Corrupted cached files can cause the sync engine to crash. Exit OneDrive completely by right-clicking the system tray icon and selecting Quit OneDrive. Open File Explorer and navigate to %localappdata%\Microsoft\OneDrive. Delete the settings folder. Restart OneDrive and sign in again. This resets all cached metadata and forces a full re-sync.

Network proxy or firewall blocks metadata requests

Corporate proxies or firewalls sometimes block the specific URLs OneDrive uses for shared library metadata. Verify that the following URLs are allowed: onedrive.live.com and all subdomains, sharepoint.com and all subdomains, and files.1drv.com and all subdomains. Contact your network administrator to confirm these are not filtered. After unblocking, restart OneDrive.

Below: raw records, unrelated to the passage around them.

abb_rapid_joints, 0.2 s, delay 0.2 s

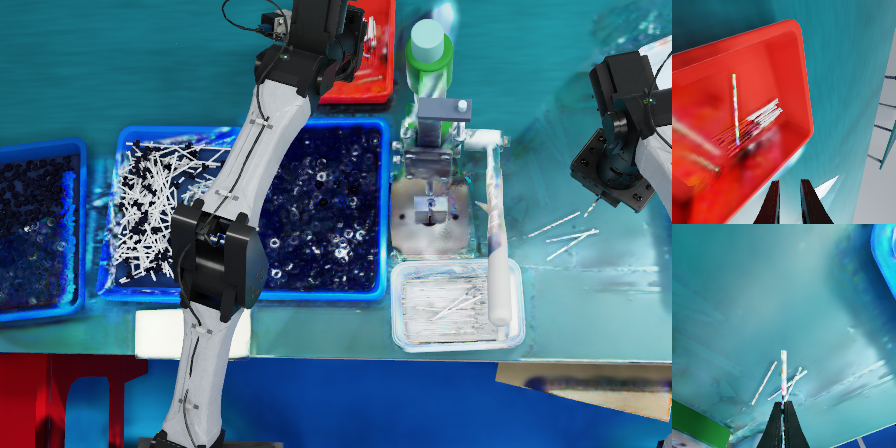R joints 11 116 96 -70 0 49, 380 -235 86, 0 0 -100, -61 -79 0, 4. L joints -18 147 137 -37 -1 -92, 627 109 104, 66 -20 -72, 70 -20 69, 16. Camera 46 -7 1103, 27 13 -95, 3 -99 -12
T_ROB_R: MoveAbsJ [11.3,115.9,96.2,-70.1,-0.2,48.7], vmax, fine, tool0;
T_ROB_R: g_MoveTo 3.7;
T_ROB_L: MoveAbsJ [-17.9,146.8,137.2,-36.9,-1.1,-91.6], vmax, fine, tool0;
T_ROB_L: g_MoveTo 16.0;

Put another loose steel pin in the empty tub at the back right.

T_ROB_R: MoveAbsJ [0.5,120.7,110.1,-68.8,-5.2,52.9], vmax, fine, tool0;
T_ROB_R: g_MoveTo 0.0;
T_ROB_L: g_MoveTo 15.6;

Files On-Demand vs Always Keep on This Device: Key Differences for Shared Libraries

Item Files On-Demand Always Keep on This Device
Description Placeholders only; files download on demand All files downloaded and stored locally
Network dependency Requires constant connection for metadata Requires initial download only
Disk space usage Minimal Full file size
Best for slow networks Not recommended — pending status common Recommended — avoids metadata timeouts
Sync speed after initial download Slower for each file access Faster for local file access

On a slow network, Always keep on this device is the more reliable choice for shared libraries. It eliminates the metadata request overhead that causes the pending status. Switch back to Files On-Demand only after the network connection improves.

You can now resolve a shared library stuck on pending by throttling download speed, removing and re-adding the library, or disabling Files On-Demand. Start with the download rate limit setting in OneDrive preferences — it requires no file deletion and preserves your sync state. If the problem recurs, consider splitting large libraries into smaller units. As an advanced tip, use the Registry-based ThrottleTimeoutMs value to give slow connections up to 120 seconds per metadata request, which often resolves persistent pending status without removing the library.